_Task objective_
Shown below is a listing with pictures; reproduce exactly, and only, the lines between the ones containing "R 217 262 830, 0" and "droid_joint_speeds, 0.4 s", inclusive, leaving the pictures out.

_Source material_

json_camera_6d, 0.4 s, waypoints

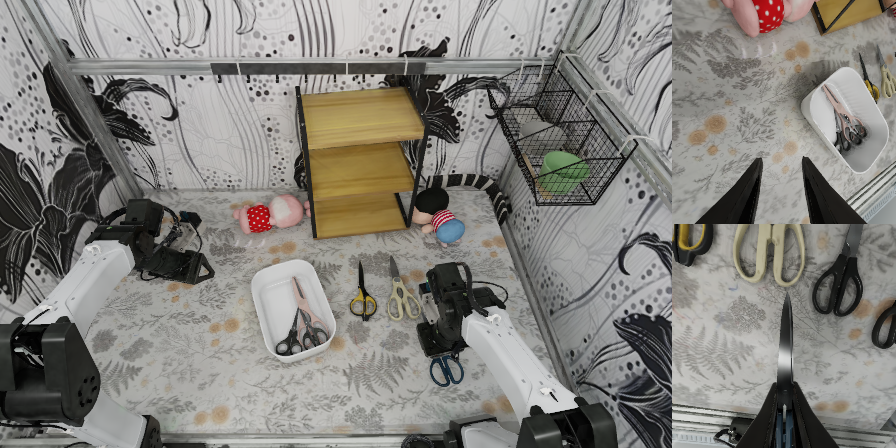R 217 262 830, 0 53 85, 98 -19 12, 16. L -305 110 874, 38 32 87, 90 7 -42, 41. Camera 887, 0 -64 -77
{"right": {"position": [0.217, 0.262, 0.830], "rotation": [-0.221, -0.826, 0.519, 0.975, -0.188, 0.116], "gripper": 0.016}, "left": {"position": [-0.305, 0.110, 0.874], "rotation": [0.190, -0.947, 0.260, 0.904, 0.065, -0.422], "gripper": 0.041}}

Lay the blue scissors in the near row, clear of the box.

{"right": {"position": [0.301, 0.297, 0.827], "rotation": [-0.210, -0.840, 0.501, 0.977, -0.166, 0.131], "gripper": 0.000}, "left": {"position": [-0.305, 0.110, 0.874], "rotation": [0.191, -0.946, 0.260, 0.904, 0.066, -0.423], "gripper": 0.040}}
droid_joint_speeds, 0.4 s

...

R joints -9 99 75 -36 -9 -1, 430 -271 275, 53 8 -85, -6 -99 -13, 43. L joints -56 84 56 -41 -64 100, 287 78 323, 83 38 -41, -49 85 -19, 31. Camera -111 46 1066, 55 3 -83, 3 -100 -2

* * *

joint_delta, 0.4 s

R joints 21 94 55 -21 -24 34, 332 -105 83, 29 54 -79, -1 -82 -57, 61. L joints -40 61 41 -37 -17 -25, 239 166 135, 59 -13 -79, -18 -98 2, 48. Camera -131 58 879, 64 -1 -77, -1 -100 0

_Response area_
R 217 262 830, 0 53 85, 98 -19 12, 16. L -305 110 874, 38 32 87, 90 7 -42, 41. Camera 887, 0 -64 -77
{"right": {"position": [0.217, 0.262, 0.830], "rotation": [-0.221, -0.826, 0.519, 0.975, -0.188, 0.116], "gripper": 0.016}, "left": {"position": [-0.305, 0.110, 0.874], "rotation": [0.190, -0.947, 0.260, 0.904, 0.065, -0.422], "gripper": 0.041}}

Lay the blue scissors in the near row, clear of the box.

{"right": {"position": [0.301, 0.297, 0.827], "rotation": [-0.210, -0.840, 0.501, 0.977, -0.166, 0.131], "gripper": 0.000}, "left": {"position": [-0.305, 0.110, 0.874], "rotation": [0.191, -0.946, 0.260, 0.904, 0.066, -0.423], "gripper": 0.040}}
droid_joint_speeds, 0.4 s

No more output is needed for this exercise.